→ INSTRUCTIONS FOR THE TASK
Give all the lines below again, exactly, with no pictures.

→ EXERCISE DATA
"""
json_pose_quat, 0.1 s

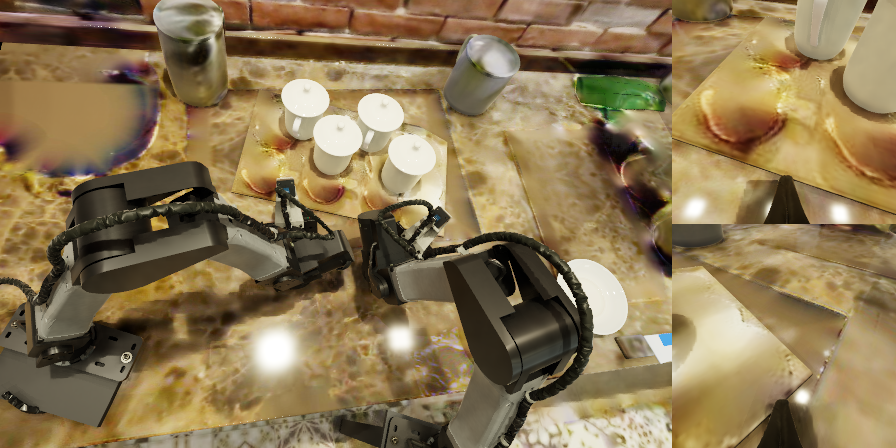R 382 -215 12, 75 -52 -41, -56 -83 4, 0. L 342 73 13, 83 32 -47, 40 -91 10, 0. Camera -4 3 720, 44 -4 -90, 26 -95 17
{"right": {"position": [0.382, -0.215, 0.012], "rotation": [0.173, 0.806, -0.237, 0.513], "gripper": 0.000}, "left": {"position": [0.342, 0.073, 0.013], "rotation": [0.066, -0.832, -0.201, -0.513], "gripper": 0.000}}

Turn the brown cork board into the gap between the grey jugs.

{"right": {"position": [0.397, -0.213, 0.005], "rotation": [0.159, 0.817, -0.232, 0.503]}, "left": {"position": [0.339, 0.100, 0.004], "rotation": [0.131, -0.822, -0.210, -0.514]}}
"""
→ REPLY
json_pose_quat, 0.1 s

R 382 -215 12, 75 -52 -41, -56 -83 4, 0. L 342 73 13, 83 32 -47, 40 -91 10, 0. Camera -4 3 720, 44 -4 -90, 26 -95 17
{"right": {"position": [0.382, -0.215, 0.012], "rotation": [0.173, 0.806, -0.237, 0.513], "gripper": 0.000}, "left": {"position": [0.342, 0.073, 0.013], "rotation": [0.066, -0.832, -0.201, -0.513], "gripper": 0.000}}

Turn the brown cork board into the gap between the grey jugs.

{"right": {"position": [0.397, -0.213, 0.005], "rotation": [0.159, 0.817, -0.232, 0.503]}, "left": {"position": [0.339, 0.100, 0.004], "rotation": [0.131, -0.822, -0.210, -0.514]}}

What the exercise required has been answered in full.